In addition, using Nigella sativa as add-on therapy in COVID-19 might be attributed to cyclooxygenase and lipooxygenase pathways inhibition, which in turn contribute to worsening of respiratory distress.

In a clinical study conducted on patients infected with COVID-19, a better clinical outcome and earlier viral clearance were reported in those who received a combination of Nigella sativa and honey attacking multiple sites of SARS-CoV-2 (Ashraf et al., 2020). In addition, it was reported that there was a prophylactic potential of Nigella sativa when combined with honey against COVID-19 (Ashraf et al., 2021). In addition, Koshak et al. (2021) reported that Nigella sativa supplementation was correlated with faster symptom alleviation than the standard therapy in patients with mild COVID-19.

The role of Nigella sativa as add-on therapy in COVID-19 was strengthened by its anti-allergic, antioxidant, and anti-asthmatic effects in addition to its documented immunomodulatory activity, where it activates natural killer cells, interferon release, and dendritic cells and suppresses virus multiplication by its chemical constituents (Haddadi and Pour, 2022). Thymoquinone, which is the major constituent of Nigella sativa, demonstrated a promising anti-inflammatory, cytotoxic, antimicrobial, antiviral, antioxidant, immunostimulant, and anticoagulant effects (Abdallah et al., 2022); its anti-inflammatory effect is mediated through the suppression of prostaglandins and leukotriene release including COX-2, TNF-α, IL-6, and upregulation of the levels of IL-4 and IL-10, the anti-inflammatory cytokines (Khazdair et al., 2021).

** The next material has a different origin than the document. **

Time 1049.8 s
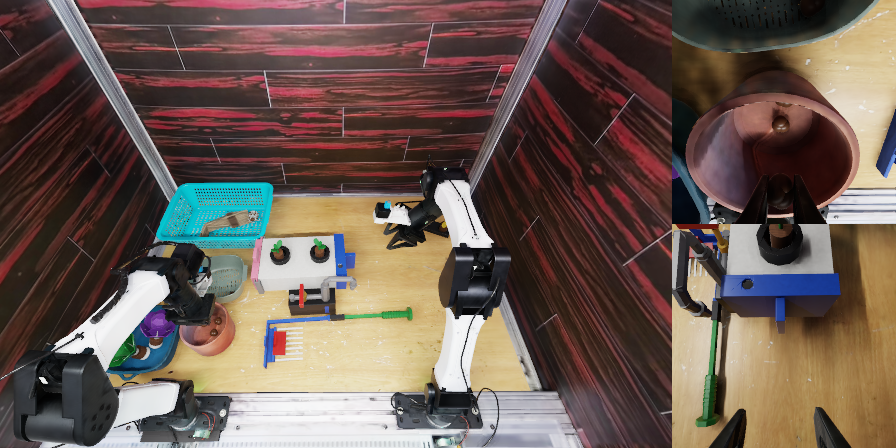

It is well-known that Nigella sativa is a source of zinc (Muhammad, 2021), which has shown activity against SARS-CoV-2 (Jalal et al., 2021), indicating that Nigella sativa and its various compositions have all the attributes to be used as a promising add-on therapy for the management of COVID-19 among high-risk individuals as well as to treat mild cases of COVID-19.

The current study showed that the effect of vitamin D3 supplementation seems to be additive when combined with Nigella sativa and modifies the course of the disease for viral clearance without improvement of patients’ symptoms; these findings were in agreement with those of Rastogi et al. who reported that a greater proportion of vitamin D3-deficient individuals with SARS-CoV-2 infection turned SARS-CoV-2 negative with a significant decrease in fibrinogen on a high dose of vitamin D3 supplementation (Rastogi et al., 2022).

The increased production of Th1 pro-inflammatory cytokines resulting from the cytokine storm is one of the mechanisms through which SARS-CoV-2 damages lung tissue, leading to the development of acute respiratory failure (Lai et al., 2020). It is worth mentioning that vitamin D3 modulates both innate and adaptive immunity and reduces the cytokine storm by reducing concentrations of pro-inflammatory cytokines: IL-6, IL-8, IL-12, interferon-gamma (IFN-g), tumor necrosis factor alpha (TNFa), and IL-17 and by increasing the concentrations of the anti-inflammatory cytokines, IL-10, and Th2 cytokines, IL-4 and IL-5 (Gorman et al., 2012; Greiller and Martineau, 2015). Moreover, it was reported that vitamin D3 affects Th cell polarization by inhibiting Th1 (IFN-gamma release) and promoting Th2 cell development with production of their specific anti-inflammatory cytokines (Boonstra et al., 2001).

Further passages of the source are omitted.